A Rainha do Momento olhou para Han Sen como se tivesse acabado de testemunhar suas células cerebrais implodirem. Ela perguntou a ele: ‘Por que você faria isso? Você não pode comê-los. E quando eles amadurecerem, eles nunca trairão a primeira pessoa em que seus olhos caírem’.

‘Sério? Quando eles vão amadurecer, então?’, disse Han Sen, jovialmente.

A Rainha do Momento olhou para a árvore e disse: ‘Bem, as árvores de sangue sagrado levam alguns milhares de anos para amadurecer. Esta levará mais mil, é minha melhor estimativa’.

‘Eu não posso esperar tanto tempo.’ Han Sen franziu a testa, mas sua carranca logo desapareceu após uma repentina constatação. ‘Mas está tudo bem; vamos trazê-la conosco. Pare de mover o abrigo e vamos desenterrá-la’.

‘Pah! Você acha que pode transplantar uma árvore de sangue sagrado?’, a Rainha do Momento achou engraçado, e ela riu baixinho.

‘Apenas faça isso.’ Han Sen não explicou e apenas reuniu suas quatro cobras e Vento Pequeno para acompanhá-lo no caminho para a árvore.

A Rainha do Momento seguiu. Não muito tempo depois, seu rosto azedou quando ela notou algo errado. Ela gritou: ‘Pare! Algo está errado’.

‘O que é?’, Han Sen olhou para ela com confusão.

‘Olhe para o chão.’ Eles estavam a apenas três metros da Árvore dos Cavaleiros, a essa altura.
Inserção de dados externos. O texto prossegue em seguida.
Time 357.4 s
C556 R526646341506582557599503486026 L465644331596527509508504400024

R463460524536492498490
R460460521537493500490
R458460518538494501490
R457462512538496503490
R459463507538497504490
Quando Han Sen olhou para baixo, tudo o que ele podia ver era solo amarelo. Ainda se perguntando a que ela estava se referindo, ele perguntou: ‘Por que, o que é? Isso é algo especial?’

‘Você não acha estranho? Como um solo tão sórdido e mal conservado pode dar à luz uma árvore tão magnífica?’, perguntou a Rainha do Momento.

Han Sen usou sua aura dongxuan para escanear as proximidades, e era como ela disse; não havia força vital ao redor ou no solo abaixo.